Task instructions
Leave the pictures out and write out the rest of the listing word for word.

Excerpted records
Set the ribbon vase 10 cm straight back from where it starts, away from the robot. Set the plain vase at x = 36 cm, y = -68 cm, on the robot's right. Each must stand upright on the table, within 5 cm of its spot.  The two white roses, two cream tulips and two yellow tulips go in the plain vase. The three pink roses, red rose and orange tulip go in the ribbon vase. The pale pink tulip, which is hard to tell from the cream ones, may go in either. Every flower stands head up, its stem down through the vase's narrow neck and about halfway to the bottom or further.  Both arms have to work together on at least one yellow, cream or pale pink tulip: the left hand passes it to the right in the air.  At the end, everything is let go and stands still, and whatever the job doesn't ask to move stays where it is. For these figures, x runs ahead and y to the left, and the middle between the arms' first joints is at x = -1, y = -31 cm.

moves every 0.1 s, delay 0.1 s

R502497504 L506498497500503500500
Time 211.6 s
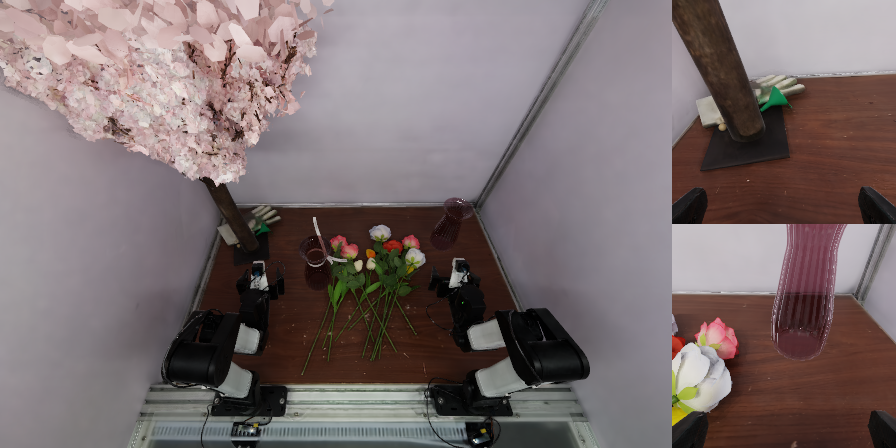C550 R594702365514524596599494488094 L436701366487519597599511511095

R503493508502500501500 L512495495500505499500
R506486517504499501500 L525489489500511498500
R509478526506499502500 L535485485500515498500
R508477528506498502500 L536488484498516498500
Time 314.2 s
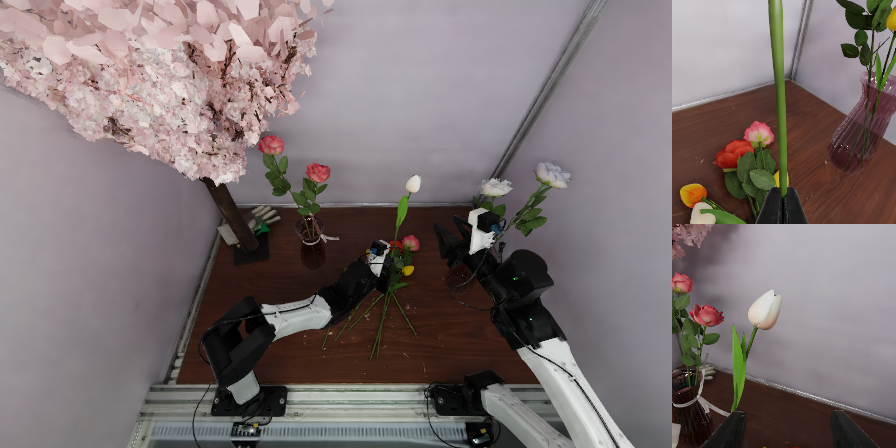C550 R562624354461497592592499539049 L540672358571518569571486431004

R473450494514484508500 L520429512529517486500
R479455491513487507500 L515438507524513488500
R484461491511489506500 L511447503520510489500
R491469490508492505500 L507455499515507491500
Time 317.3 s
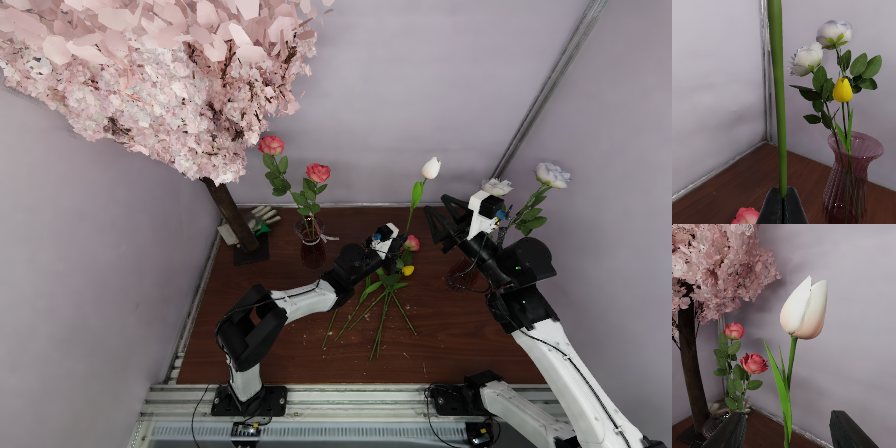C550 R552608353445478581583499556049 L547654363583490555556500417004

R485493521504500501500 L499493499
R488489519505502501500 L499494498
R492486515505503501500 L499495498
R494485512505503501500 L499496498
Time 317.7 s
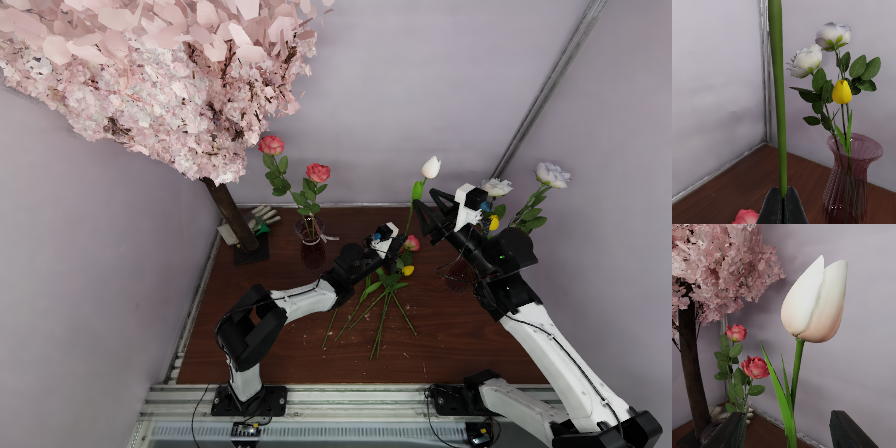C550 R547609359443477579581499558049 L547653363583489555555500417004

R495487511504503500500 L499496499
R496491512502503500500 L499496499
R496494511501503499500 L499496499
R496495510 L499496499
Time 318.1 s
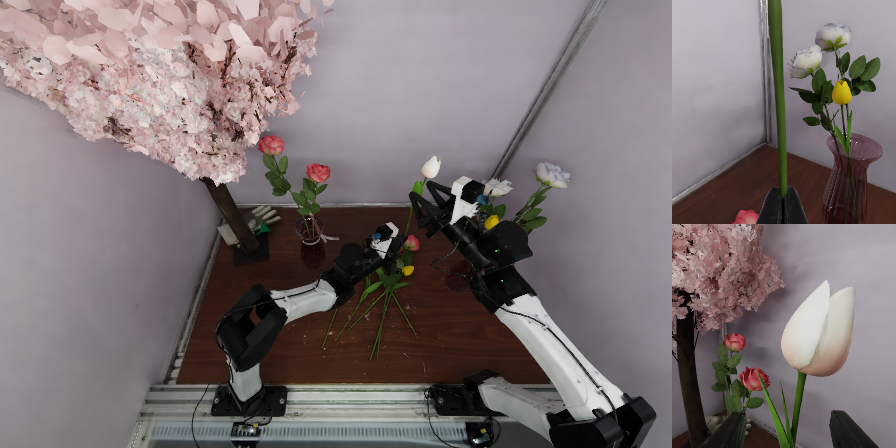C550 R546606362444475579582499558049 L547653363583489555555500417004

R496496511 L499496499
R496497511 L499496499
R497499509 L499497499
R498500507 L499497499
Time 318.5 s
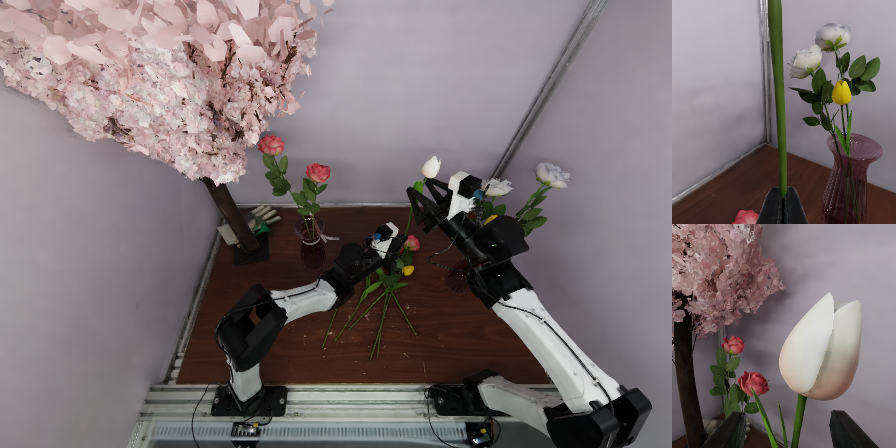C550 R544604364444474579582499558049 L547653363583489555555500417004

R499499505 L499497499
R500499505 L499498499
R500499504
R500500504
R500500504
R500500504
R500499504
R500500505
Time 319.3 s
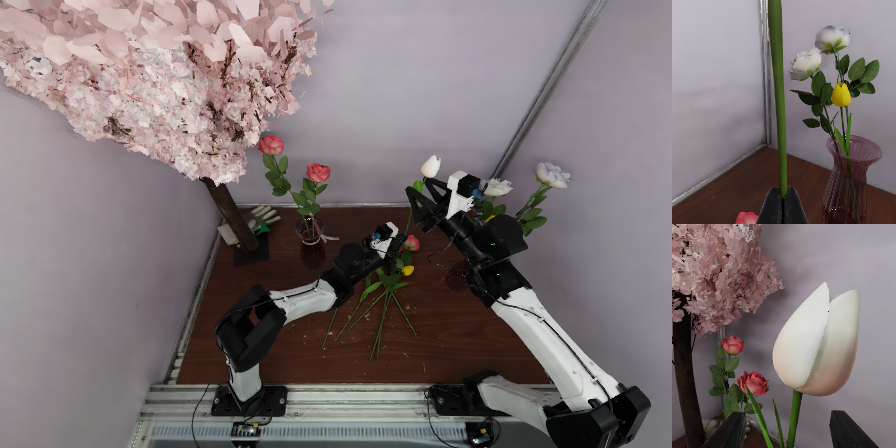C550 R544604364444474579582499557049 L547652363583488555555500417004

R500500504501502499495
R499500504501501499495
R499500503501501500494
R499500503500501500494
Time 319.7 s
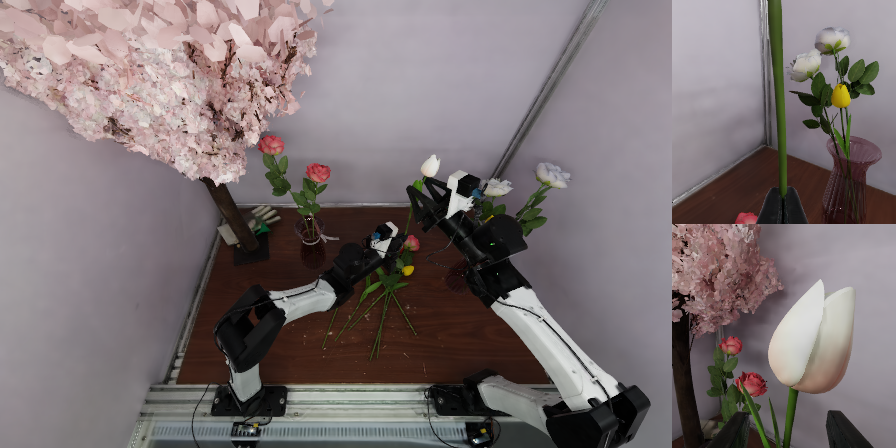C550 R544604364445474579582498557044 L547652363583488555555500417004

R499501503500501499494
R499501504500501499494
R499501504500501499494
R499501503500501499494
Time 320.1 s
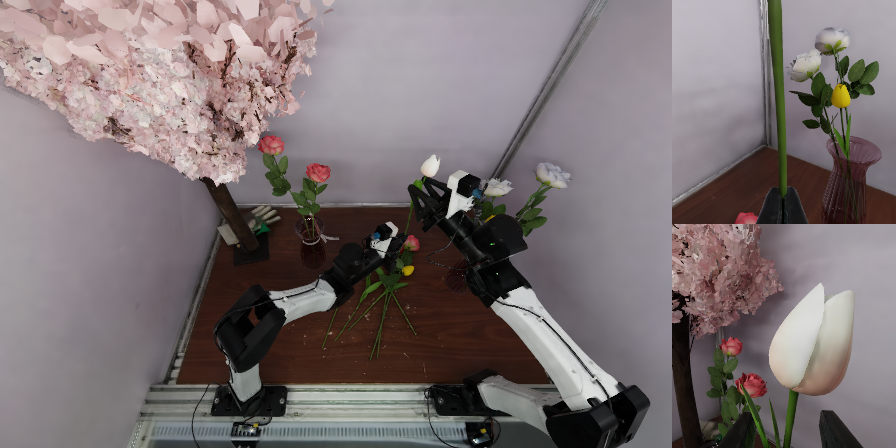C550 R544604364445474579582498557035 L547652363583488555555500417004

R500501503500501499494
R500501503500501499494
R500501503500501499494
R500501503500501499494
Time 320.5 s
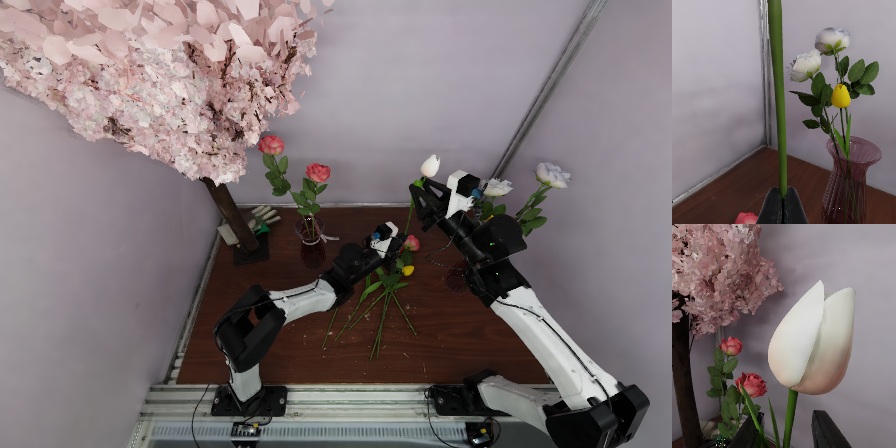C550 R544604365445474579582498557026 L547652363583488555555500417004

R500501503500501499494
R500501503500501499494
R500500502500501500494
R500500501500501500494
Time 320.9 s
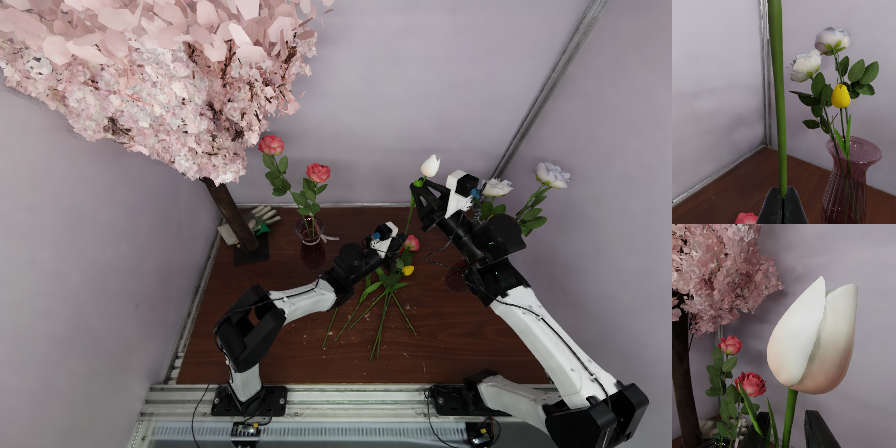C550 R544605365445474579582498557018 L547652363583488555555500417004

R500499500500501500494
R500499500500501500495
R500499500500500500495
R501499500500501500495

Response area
Set the ribbon vase 10 cm straight back from where it starts, away from the robot. Set the plain vase at x = 36 cm, y = -68 cm, on the robot's right. Each must stand upright on the table, within 5 cm of its spot.  The two white roses, two cream tulips and two yellow tulips go in the plain vase. The three pink roses, red rose and orange tulip go in the ribbon vase. The pale pink tulip, which is hard to tell from the cream ones, may go in either. Every flower stands head up, its stem down through the vase's narrow neck and about halfway to the bottom or further.  Both arms have to work together on at least one yellow, cream or pale pink tulip: the left hand passes it to the right in the air.  At the end, everything is let go and stands still, and whatever the job doesn't ask to move stays where it is. For these figures, x runs ahead and y to the left, and the middle between the arms' first joints is at x = -1, y = -31 cm.

moves every 0.1 s, delay 0.1 s

R502497504 L506498497500503500500
Time 211.6 s
C550 R594702365514524596599494488094 L436701366487519597599511511095

R503493508502500501500 L512495495500505499500
R506486517504499501500 L525489489500511498500
R509478526506499502500 L535485485500515498500
R508477528506498502500 L536488484498516498500
Time 314.2 s
C550 R562624354461497592592499539049 L540672358571518569571486431004

R473450494514484508500 L520429512529517486500
R479455491513487507500 L515438507524513488500
R484461491511489506500 L511447503520510489500
R491469490508492505500 L507455499515507491500
Time 317.3 s
C550 R552608353445478581583499556049 L547654363583490555556500417004

R485493521504500501500 L499493499
R488489519505502501500 L499494498
R492486515505503501500 L499495498
R494485512505503501500 L499496498
Time 317.7 s
C550 R547609359443477579581499558049 L547653363583489555555500417004

R495487511504503500500 L499496499
R496491512502503500500 L499496499
R496494511501503499500 L499496499
R496495510 L499496499
Time 318.1 s
C550 R546606362444475579582499558049 L547653363583489555555500417004

R496496511 L499496499
R496497511 L499496499
R497499509 L499497499
R498500507 L499497499
Time 318.5 s
C550 R544604364444474579582499558049 L547653363583489555555500417004

R499499505 L499497499
R500499505 L499498499
R500499504
R500500504
R500500504
R500500504
R500499504
R500500505
Time 319.3 s
C550 R544604364444474579582499557049 L547652363583488555555500417004

R500500504501502499495
R499500504501501499495
R499500503501501500494
R499500503500501500494
Time 319.7 s
C550 R544604364445474579582498557044 L547652363583488555555500417004

R499501503500501499494
R499501504500501499494
R499501504500501499494
R499501503500501499494
Time 320.1 s
C550 R544604364445474579582498557035 L547652363583488555555500417004

R500501503500501499494
R500501503500501499494
R500501503500501499494
R500501503500501499494
Time 320.5 s
C550 R544604365445474579582498557026 L547652363583488555555500417004

R500501503500501499494
R500501503500501499494
R500500502500501500494
R500500501500501500494
Time 320.9 s
C550 R544605365445474579582498557018 L547652363583488555555500417004

R500499500500501500494
R500499500500501500495
R500499500500500500495
R501499500500501500495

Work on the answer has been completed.